The broader impact of this Small Business Innovation Research (SBIR) Phase I project would be to develop a novel electromechanical system for on-orbit servicing of spacecraft so that a spacecraft can be captured, dock. and refuel. This system will extend the useful life of spacecraft and enable the rescue of failed missions, representing savings to commercial and public entities alike. Mission life extensions of commercial projects are expected to translate into reduced costs of delivering information and services; similarly, extensions of government-sponsored missions will enable lowered costs associated with satellite launches.

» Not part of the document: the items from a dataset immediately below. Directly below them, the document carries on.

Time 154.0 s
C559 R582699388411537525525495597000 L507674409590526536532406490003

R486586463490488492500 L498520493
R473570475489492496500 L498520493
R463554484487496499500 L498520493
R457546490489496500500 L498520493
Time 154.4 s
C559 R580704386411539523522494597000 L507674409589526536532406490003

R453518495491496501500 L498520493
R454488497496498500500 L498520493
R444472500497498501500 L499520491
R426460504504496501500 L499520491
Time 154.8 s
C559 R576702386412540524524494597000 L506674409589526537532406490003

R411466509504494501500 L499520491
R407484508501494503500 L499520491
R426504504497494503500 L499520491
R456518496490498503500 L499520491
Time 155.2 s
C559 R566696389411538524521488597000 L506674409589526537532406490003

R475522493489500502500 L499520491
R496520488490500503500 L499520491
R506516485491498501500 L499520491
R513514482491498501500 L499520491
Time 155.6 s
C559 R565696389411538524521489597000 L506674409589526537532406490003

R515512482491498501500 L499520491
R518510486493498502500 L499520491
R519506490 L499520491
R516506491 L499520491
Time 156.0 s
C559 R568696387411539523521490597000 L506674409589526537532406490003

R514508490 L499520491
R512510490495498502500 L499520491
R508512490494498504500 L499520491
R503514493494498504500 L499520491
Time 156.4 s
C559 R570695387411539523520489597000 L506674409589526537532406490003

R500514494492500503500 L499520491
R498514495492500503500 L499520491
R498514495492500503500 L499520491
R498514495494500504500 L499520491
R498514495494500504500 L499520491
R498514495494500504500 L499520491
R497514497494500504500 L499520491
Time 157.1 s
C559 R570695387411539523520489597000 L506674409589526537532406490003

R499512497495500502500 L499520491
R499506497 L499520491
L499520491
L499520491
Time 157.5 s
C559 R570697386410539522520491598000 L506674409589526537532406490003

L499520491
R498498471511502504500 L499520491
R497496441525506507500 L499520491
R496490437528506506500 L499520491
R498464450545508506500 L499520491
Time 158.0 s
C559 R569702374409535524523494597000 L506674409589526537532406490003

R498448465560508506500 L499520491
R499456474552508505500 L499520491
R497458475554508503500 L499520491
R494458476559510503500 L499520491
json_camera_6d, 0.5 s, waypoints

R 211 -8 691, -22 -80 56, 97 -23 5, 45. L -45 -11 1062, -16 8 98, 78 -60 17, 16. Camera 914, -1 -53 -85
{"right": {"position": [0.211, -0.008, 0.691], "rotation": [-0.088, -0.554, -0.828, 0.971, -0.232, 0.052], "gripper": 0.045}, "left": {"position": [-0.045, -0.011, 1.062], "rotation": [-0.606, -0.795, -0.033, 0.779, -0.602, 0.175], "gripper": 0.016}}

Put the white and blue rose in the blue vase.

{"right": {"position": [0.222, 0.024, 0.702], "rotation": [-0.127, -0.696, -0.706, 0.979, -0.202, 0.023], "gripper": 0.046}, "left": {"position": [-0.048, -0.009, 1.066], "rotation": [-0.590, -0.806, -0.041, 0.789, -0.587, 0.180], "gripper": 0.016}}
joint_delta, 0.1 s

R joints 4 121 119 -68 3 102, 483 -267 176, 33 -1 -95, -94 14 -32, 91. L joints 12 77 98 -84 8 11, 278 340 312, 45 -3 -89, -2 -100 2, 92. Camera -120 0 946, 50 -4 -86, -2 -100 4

The proposed project will create a capture and refueling system for spacecraft to be used in ride-share systems. Capturing system requirements include: compatibility with proximity and guidance sensors; low-power operation; and autonomous alignment. Docking and refueling requirements include: formation of a rigid, leak-proof, structural connection to deliver fuel; and a mechanism to open the fuel port on the client spacecraft without secondary actuation systems. Finally, for ride-share compatibility, the robot arm must be optimized for size, weight, and power; and it must have end-effectors and a tool exchange mechanism. All subsystems must be fully compatible with the extreme environmental conditions of space. The proposed effort will address the systems engineering process of developing requirements and specifications; conceptual design development; detailed design, analysis and modeling; and breadboard testing.
This award reflects NSF's statutory mission and has been deemed worthy of support through evaluation using the Foundation's intellectual merit and broader impacts review criteria.